CattleMercosurPoultry

IFA & MII Meet Tánaiste on Mercosur

IFA and Meat Industry Ireland held a meeting with Tánaiste Simon Harris in Government Buildings on Friday to discuss the Mercosur trade deal. The delegation was led by IFA President Francie Gorman and MII Chair Philip Carroll and included senior representatives from ABP, Dawn Meats, Kepak and Liffey Meats. 

IFA Francie Gorman said the engagement was an important opportunity to get an update on the negotiations between member states on Mercosur and to have an initial discussion with the Tánaiste on the so-called Safeguard clause. The draft legal instrument to give to expression to this was published by the EU Commission last Wednesday.

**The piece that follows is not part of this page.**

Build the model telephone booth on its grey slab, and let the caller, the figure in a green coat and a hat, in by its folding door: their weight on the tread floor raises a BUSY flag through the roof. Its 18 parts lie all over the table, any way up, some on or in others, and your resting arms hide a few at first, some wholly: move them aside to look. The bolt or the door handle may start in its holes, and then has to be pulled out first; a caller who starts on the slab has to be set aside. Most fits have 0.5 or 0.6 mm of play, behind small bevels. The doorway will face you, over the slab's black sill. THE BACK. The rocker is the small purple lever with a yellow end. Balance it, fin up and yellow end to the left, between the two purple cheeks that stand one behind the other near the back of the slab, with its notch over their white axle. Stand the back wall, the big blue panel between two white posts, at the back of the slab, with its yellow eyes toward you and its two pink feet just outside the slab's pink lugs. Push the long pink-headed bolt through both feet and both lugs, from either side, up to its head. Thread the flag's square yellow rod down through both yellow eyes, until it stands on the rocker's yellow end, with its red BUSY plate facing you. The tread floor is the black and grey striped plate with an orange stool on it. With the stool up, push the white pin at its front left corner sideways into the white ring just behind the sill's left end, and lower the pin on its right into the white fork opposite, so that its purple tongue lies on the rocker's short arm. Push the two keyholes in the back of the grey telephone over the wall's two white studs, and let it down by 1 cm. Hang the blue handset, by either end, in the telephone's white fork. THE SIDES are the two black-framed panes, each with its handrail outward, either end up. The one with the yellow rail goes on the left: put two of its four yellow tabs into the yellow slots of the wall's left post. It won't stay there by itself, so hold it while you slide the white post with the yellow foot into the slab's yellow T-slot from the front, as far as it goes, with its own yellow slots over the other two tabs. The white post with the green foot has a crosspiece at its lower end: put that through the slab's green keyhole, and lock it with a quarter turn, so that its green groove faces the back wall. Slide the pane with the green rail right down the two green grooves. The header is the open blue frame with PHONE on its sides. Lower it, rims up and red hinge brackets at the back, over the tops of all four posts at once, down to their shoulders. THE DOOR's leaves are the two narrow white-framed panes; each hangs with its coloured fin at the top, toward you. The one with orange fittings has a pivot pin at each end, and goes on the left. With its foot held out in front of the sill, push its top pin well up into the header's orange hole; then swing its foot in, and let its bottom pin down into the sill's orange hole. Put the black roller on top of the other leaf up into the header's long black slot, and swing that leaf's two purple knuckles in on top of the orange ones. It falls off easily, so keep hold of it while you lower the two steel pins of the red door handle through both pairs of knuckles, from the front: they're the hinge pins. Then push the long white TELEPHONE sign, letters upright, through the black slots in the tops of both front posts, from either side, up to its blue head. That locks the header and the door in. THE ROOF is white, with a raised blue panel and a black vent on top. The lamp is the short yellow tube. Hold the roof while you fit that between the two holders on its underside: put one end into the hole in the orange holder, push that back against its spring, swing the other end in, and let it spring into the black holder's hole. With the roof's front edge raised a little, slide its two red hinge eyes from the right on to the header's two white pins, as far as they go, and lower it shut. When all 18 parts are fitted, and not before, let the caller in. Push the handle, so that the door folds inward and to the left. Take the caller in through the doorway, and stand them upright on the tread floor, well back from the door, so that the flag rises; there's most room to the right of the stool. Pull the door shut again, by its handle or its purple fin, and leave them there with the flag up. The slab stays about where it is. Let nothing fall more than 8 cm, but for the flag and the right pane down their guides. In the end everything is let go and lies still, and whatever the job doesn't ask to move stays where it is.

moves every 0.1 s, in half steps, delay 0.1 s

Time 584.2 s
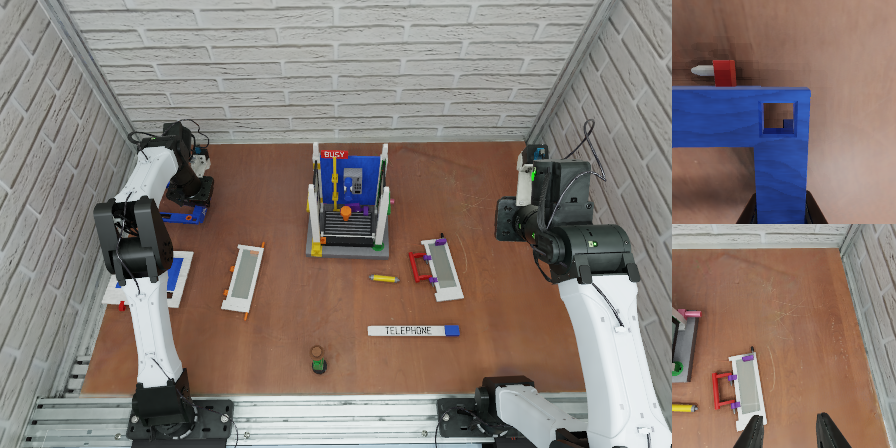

“Regrettably it is very difficult to see how this so-called safeguard clause will be of any help. It requires there to be a threat of ‘serious injury’ to the sector before an investigation is even launched. This is a very high bar, and the text says that there needs to be a 10% increase in imports and a 10% drop in price in a calendar year before an investigation is even launched,” he said.

“This safeguard clause effectively allows for the gradual destruction of the EU beef and poultry markets as this deal is phased in. It is just a political fig leaf,” he said.

MII Chair Philip Carroll said the core message to the Tánaiste was that beef and poultry should not have to pay the price of allowing other sectors in the economy gain access to the South American market. Either standards count for something, or they don’t.

“The way this deal is structured allows the Mercosur countries to fill their volume quotas with high value steak cuts. Once fully phased in, we are giving the Mercosur bloc a tariff windfall gain of over €400m annually. This will undermine the premium end of the EU steak market with an estimate loss of €1.3 bn in EU beef output value. MII estimate that the deal will cost the Irish beef sector between €100-130 million annually, in perpetuity, given our export dependency in these key EU markets.”

The President went on to say “The EU Commission want to push this through without much discussion, but our Government must redouble their efforts in working with other Member States which have issues with the deal. There is also a role for our MEPs to build alliances with colleagues to block the ratification of the deal in the EU Parliament”.

“Ahead of taking over the EU Presidency next year, the time for the Government to leverage support is now. We have had plenty of assurances about the Government’s opposition to the Mercosur deal, but it must deliver. We cannot countenance a deal that refuses to recognise the gap in standards between the EU and Brazil,” he concluded.